Le Pin has been described as among the most expensive wines in the world. But why is that?

"An enormous amount of the alleged value of the wine will be in the provenance and the pedigree and the rarity," says Goolden. "The rarity alone doesn't make it that expensive. But if it's something very sought-after, then it pushes the price up.

"You have to take into account that restaurants hike the prices up hugely as well. It would not cost that much on a wine rack.

"I think to the average punter in the restaurant, the nuance of it would go over their head."

Fattorini explains: "They only made 500 cases of it, on a one-acre vineyard, so there isn't very much of it in the first place.

"Most big Bordeaux chateaux will turn out 100,000 cases. So the cost of making it is higher, if each vine only produces a few glasses rather than a few bottles.

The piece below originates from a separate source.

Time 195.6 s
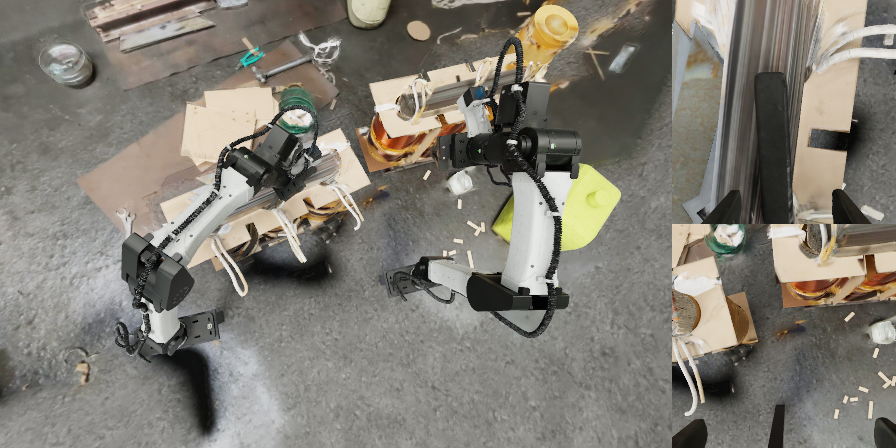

"People want more the higher the price goes. It's almost deliberately expensive - it makes it more attractive. It's totally irrational, but it's why people want it even more."

 A vineyard in Bordeaux - the one owned by Le Pin occupies just one acre

He adds of the Le Pin 2001 wine: "It's also very exotic. It's a really good vintage for them especially. There's an extraordinary mystique around Le Pin - there's a premium."

The presenter and writer says there's a vast difference in taste between a £5 bottle of wine and a £20 bottle but that it isn't quite as drastically different once the cost gets up into the hundreds of pounds.

If you had one bottle costing £500 and the other £2,500 while the pricier wine would be better, it wouldn't be "hugely different", he adds.

Who would - or could - buy it?

Goolden says these are "people on expense accounts, people who show off - there are a lot of them", adding that her "whole career has been spent trying to prick the bubble of mystique surrounding wine."

"It's often people with company credit cards," Fattorini agrees. "And they would spend that much because they enjoy doing it."

He said celebrities will also spend quite a lot of money on wine - pointing out David Beckham posted pictures of wine he was drinking with wife Victoria on Instagram when he was celebrating his wedding anniversary last year. Those are thought to have cost in the hundreds rather than the thousands, however.

Fattorini says: "If you're that wealthy, it's the equivalent of spending £12.99 on a bottle for the average person.